Come somiglia, quella foto, nella sua spiegazzata evidenza, alle patetiche cartoline della signora Novak. Il suo corpo esausto, la sua voce infantile, l’odore stantio dell’appartamento si aggrappano al tuo cappotto di montone, ti invitano a sciogliere il nodo della sciarpa grigia di lana pettinata attorno alla testa per trovare il tuo spazio in quel caos pietoso. Ti chiama, questa donna artritica e dolorante, le dita ripiegate su se stesse e le labbra rosse da pagliaccio, a unirti alla sua setta di accolite. Ma rifiuti di lasciare che le vostre solitudini si riconoscano, di accomodarti nel vuoto banale della dimenticanza, nel tono lacrimevole con cui fa ammenda per una borsetta rubata un Natale di dieci anni fa.

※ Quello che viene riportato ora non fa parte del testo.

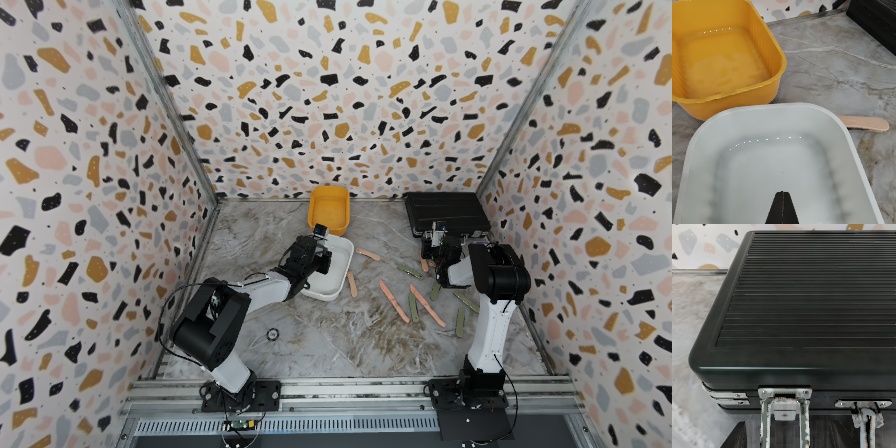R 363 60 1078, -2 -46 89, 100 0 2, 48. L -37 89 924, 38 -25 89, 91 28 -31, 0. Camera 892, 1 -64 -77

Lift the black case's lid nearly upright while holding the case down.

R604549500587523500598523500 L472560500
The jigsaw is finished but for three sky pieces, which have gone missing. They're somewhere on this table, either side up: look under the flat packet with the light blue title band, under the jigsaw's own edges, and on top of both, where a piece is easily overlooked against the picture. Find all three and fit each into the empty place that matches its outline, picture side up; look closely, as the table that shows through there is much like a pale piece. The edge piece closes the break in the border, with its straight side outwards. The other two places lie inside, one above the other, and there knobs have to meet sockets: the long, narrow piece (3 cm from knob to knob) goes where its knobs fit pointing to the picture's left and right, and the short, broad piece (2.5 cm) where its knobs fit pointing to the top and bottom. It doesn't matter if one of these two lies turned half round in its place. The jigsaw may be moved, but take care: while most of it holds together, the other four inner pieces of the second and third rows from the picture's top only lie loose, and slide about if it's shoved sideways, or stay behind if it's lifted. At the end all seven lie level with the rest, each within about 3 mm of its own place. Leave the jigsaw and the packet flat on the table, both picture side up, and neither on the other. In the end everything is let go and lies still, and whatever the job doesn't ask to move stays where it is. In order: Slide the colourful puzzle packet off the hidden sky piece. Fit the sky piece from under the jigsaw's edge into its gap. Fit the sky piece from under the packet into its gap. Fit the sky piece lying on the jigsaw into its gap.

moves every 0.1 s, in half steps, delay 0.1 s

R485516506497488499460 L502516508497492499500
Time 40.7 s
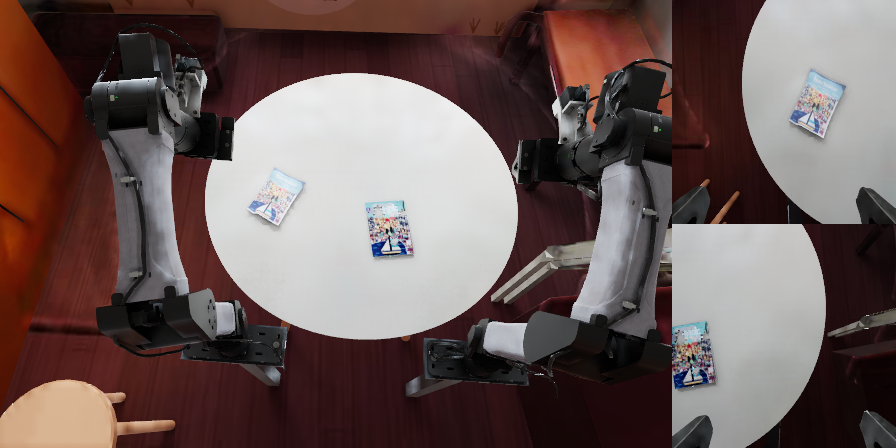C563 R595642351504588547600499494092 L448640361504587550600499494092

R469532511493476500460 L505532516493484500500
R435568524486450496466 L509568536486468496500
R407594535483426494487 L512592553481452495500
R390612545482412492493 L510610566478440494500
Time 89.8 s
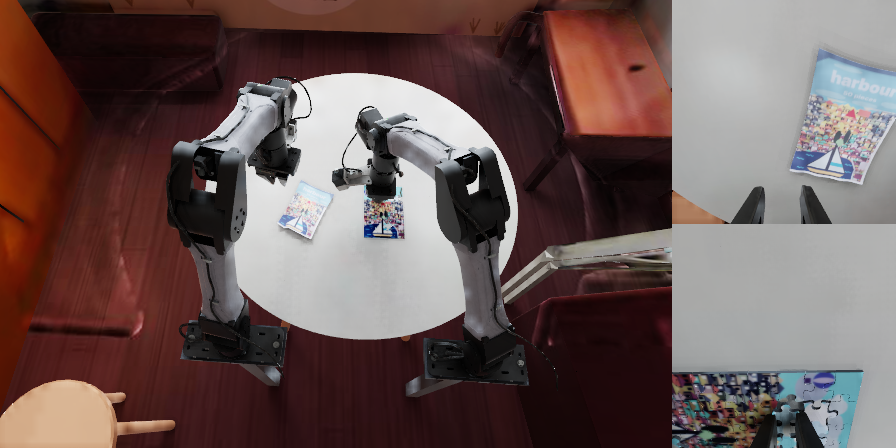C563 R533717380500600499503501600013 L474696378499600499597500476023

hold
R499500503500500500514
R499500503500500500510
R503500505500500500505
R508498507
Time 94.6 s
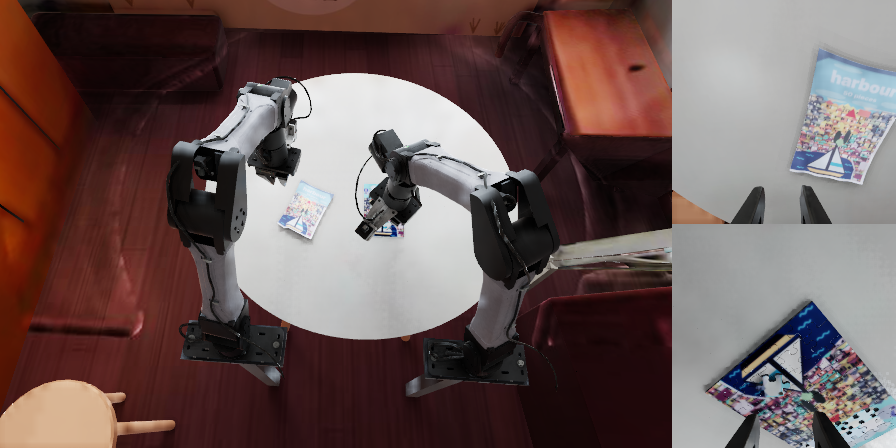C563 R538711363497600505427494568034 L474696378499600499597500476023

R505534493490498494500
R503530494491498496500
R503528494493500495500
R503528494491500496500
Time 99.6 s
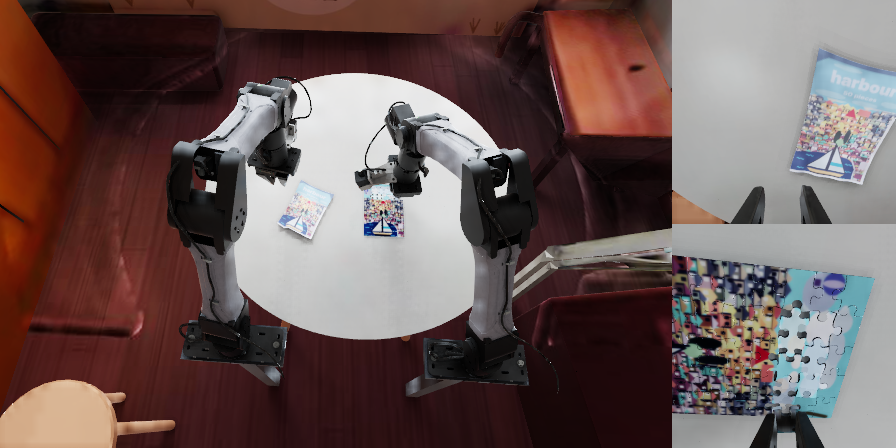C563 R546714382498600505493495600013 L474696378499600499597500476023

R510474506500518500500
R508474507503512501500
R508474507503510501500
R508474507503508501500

La signora Novak cerca di parlarti, di rivangare quei pochi ricordi striminziti che la uniscono a Carmen, quella Vigilia nel reparto profumi o quel Ringraziamento a smistare bambole difettose nel magazzino del seminterrato. Memorie edulcorate, preservate sotto spirito e rimirate senza posa negli anni, trasformate dalla volontà e la solitudine, mantenute in vita dall’inerzia.

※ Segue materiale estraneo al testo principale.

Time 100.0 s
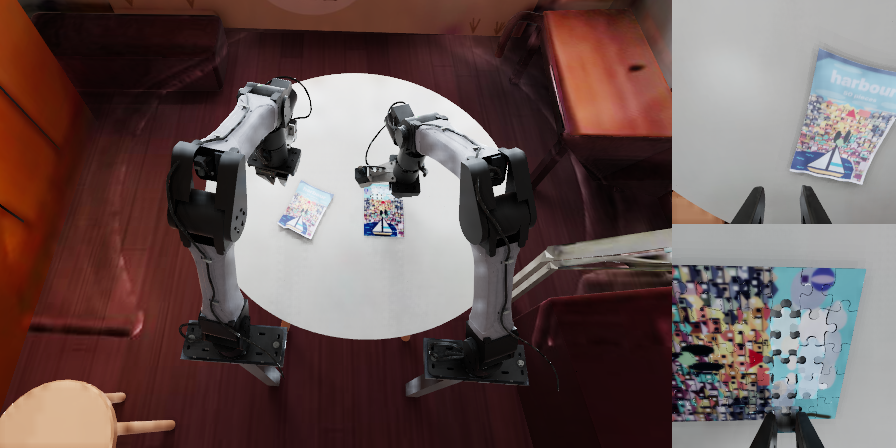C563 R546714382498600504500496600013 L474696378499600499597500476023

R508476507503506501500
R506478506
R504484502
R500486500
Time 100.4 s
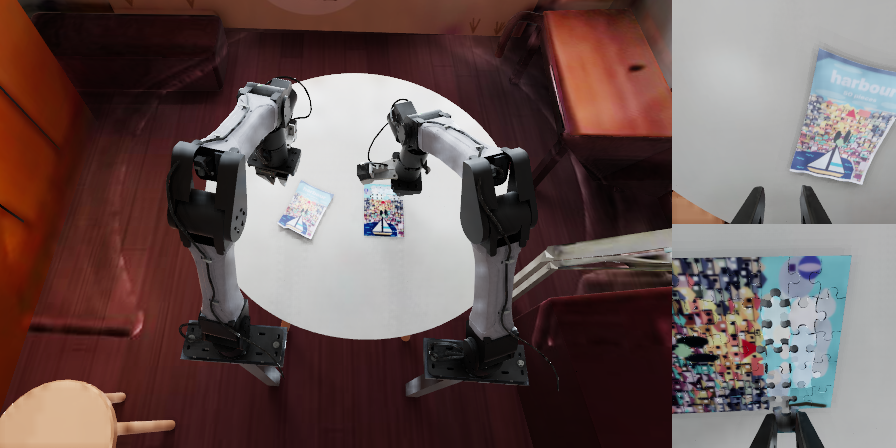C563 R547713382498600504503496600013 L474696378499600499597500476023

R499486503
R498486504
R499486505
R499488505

Le amiche più care sono insondabili terrori. Quasi scivoli per le scale, mentre un altro treno sferraglia e fa tremare la ringhiera e guaire un cane dietro una porta da cui pende un Mezuzah impolverato. L’aria è ferma, non un raggio di luna a far da paio con il lampione solitario all’angolo. Pochi passanti, intirizziti e stretti nei loro cappotti usurati, si affrettano a tornare al chiuso. La metropolitana restituisce solo corpi innamorati e avviluppati nella presunzione tipica del giovane amore, uomini e donne carichi di pacchi e buste, saltimbanchi truccati di ritorno da un gelido pomeriggio a Central Park. Ritrovi il marciapiede, terreno solido come l’odore di fogna dei tombini, il gracchiare di una messa di Natale in spagnolo diffusa da una radio a valvole, il profilo curvo del bottegaio che trascina dentro l’ultima cassa di mele cotogne. A pochi passi dai tuoi mocassini di daino schizzati di fango, un uomo afroamericano sparge manciate di sale grosso sul marciapiede, mentre un predicatore e un comunista preannunciano allo stesso tempo la fine del mondo e la salvezza ai due lati opposti della strada.